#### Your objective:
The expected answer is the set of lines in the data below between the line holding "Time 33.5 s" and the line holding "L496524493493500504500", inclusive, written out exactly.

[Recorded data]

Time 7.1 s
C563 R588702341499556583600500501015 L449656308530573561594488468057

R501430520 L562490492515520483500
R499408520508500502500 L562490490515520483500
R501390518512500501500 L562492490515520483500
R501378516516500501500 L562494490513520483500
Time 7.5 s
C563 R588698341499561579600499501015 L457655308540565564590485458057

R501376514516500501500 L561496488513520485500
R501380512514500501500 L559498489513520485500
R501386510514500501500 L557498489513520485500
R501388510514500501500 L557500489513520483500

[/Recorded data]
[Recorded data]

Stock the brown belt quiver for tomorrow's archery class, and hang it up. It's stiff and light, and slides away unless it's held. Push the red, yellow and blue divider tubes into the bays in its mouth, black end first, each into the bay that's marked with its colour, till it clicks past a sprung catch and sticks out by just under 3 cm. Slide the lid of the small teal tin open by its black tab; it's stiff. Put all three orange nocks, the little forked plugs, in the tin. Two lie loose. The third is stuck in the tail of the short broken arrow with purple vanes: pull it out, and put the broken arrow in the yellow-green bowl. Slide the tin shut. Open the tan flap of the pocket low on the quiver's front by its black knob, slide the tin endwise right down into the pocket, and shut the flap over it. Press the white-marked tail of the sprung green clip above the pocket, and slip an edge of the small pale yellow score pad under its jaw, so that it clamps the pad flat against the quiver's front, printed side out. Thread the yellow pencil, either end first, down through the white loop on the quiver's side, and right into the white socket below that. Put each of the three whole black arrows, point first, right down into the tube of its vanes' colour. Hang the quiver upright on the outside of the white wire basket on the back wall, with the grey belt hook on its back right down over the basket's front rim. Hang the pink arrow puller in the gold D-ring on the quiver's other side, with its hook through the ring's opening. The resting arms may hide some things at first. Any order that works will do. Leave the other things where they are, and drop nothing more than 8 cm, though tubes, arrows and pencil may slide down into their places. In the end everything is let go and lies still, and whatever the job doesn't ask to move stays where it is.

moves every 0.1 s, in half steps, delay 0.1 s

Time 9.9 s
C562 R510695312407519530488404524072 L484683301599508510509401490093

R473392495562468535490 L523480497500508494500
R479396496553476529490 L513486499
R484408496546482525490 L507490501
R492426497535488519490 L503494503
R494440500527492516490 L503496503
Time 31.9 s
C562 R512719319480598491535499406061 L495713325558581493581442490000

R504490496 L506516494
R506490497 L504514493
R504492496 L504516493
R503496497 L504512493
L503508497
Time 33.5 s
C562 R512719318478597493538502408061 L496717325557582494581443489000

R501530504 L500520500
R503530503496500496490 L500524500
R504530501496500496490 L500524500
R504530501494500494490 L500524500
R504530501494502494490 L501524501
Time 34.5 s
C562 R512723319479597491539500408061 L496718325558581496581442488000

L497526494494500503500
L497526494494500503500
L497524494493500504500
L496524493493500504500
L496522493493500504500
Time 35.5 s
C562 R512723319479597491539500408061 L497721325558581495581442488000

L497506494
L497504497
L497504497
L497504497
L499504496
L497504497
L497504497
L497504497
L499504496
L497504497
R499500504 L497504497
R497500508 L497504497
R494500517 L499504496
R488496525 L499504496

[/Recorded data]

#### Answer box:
Time 33.5 s
C562 R512719318478597493538502408061 L496717325557582494581443489000

R501530504 L500520500
R503530503496500496490 L500524500
R504530501496500496490 L500524500
R504530501494500494490 L500524500
R504530501494502494490 L501524501
Time 34.5 s
C562 R512723319479597491539500408061 L496718325558581496581442488000

L497526494494500503500
L497526494494500503500
L497524494493500504500
L496524493493500504500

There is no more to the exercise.